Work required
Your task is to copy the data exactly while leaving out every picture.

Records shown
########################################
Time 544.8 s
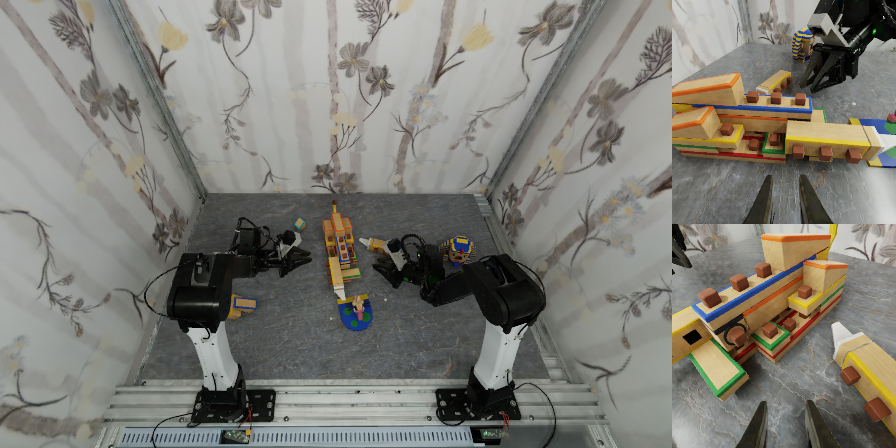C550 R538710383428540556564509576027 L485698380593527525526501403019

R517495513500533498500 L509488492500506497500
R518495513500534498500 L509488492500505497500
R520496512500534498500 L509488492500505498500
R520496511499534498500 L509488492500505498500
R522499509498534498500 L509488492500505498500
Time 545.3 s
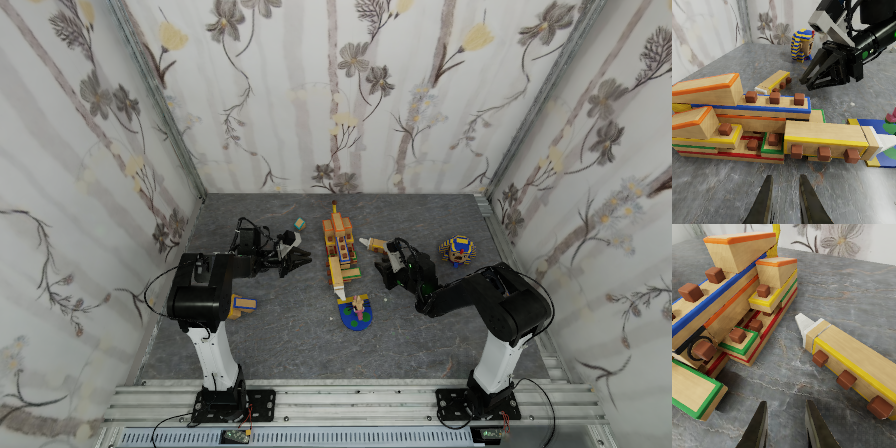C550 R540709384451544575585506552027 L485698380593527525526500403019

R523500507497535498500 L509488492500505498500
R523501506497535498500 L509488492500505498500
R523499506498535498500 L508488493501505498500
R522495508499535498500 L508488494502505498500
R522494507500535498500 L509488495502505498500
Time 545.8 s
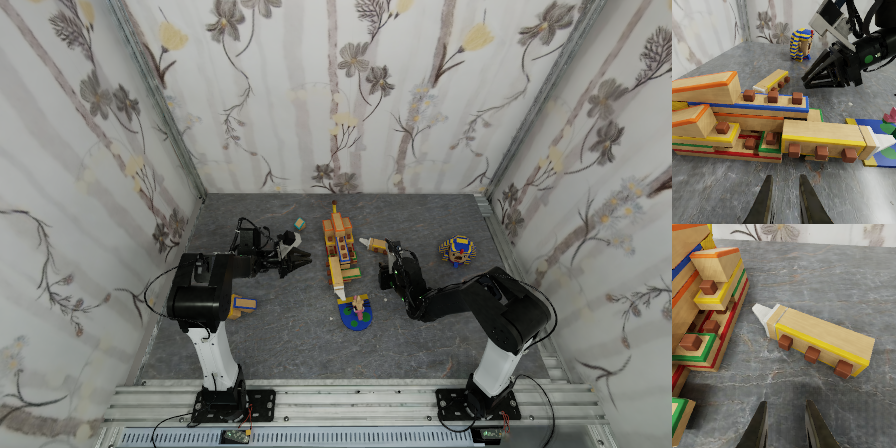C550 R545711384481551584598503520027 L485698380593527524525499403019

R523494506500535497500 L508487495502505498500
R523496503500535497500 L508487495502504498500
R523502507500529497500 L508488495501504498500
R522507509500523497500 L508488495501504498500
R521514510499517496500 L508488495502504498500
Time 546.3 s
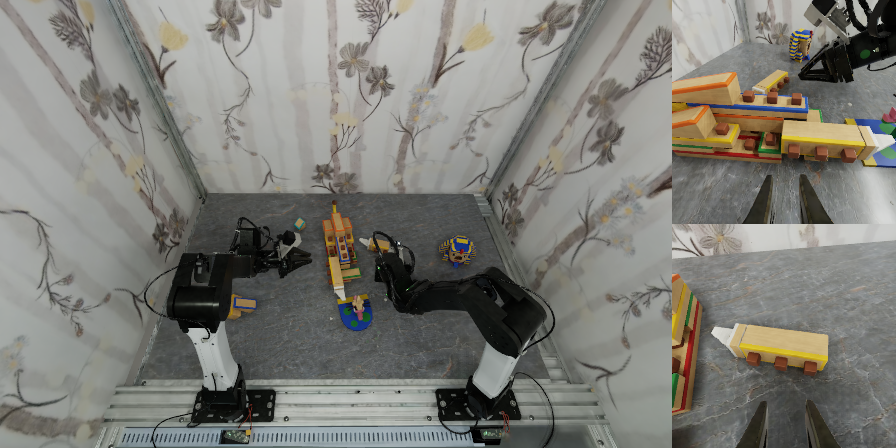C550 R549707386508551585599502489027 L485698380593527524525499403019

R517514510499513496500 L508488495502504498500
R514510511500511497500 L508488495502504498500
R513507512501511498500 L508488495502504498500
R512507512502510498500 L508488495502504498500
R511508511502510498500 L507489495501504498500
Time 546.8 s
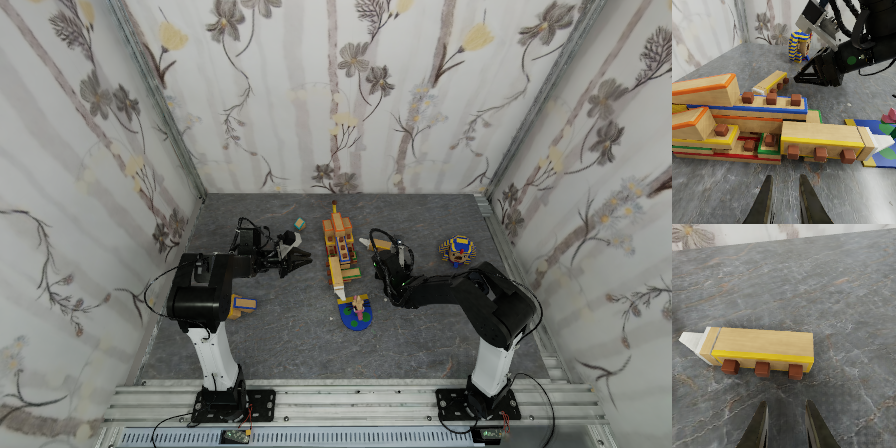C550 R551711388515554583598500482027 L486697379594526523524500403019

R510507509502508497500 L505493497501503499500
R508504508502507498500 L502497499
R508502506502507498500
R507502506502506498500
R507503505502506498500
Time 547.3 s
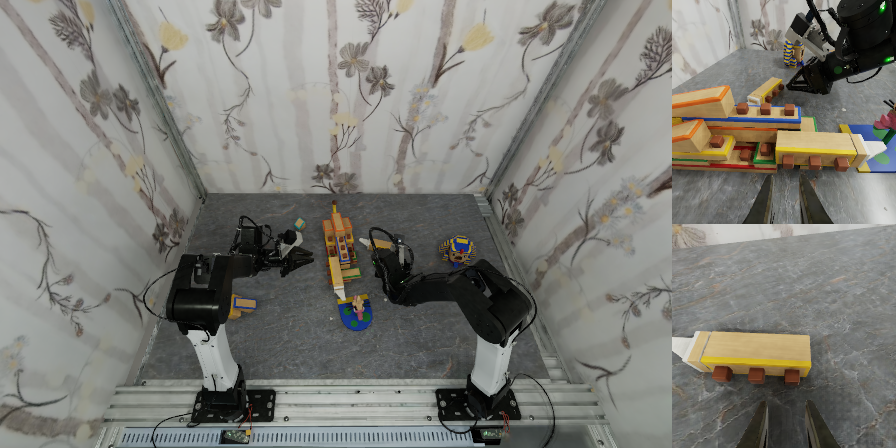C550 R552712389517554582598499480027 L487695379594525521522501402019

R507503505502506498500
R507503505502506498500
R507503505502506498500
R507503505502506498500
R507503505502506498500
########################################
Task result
Time 544.8 s
C550 R538710383428540556564509576027 L485698380593527525526501403019

R517495513500533498500 L509488492500506497500
R518495513500534498500 L509488492500505497500
R520496512500534498500 L509488492500505498500
R520496511499534498500 L509488492500505498500
R522499509498534498500 L509488492500505498500
Time 545.3 s
C550 R540709384451544575585506552027 L485698380593527525526500403019

R523500507497535498500 L509488492500505498500
R523501506497535498500 L509488492500505498500
R523499506498535498500 L508488493501505498500
R522495508499535498500 L508488494502505498500
R522494507500535498500 L509488495502505498500
Time 545.8 s
C550 R545711384481551584598503520027 L485698380593527524525499403019

R523494506500535497500 L508487495502505498500
R523496503500535497500 L508487495502504498500
R523502507500529497500 L508488495501504498500
R522507509500523497500 L508488495501504498500
R521514510499517496500 L508488495502504498500
Time 546.3 s
C550 R549707386508551585599502489027 L485698380593527524525499403019

R517514510499513496500 L508488495502504498500
R514510511500511497500 L508488495502504498500
R513507512501511498500 L508488495502504498500
R512507512502510498500 L508488495502504498500
R511508511502510498500 L507489495501504498500
Time 546.8 s
C550 R551711388515554583598500482027 L486697379594526523524500403019

R510507509502508497500 L505493497501503499500
R508504508502507498500 L502497499
R508502506502507498500
R507502506502506498500
R507503505502506498500
Time 547.3 s
C550 R552712389517554582598499480027 L487695379594525521522501402019

R507503505502506498500
R507503505502506498500
R507503505502506498500
R507503505502506498500
R507503505502506498500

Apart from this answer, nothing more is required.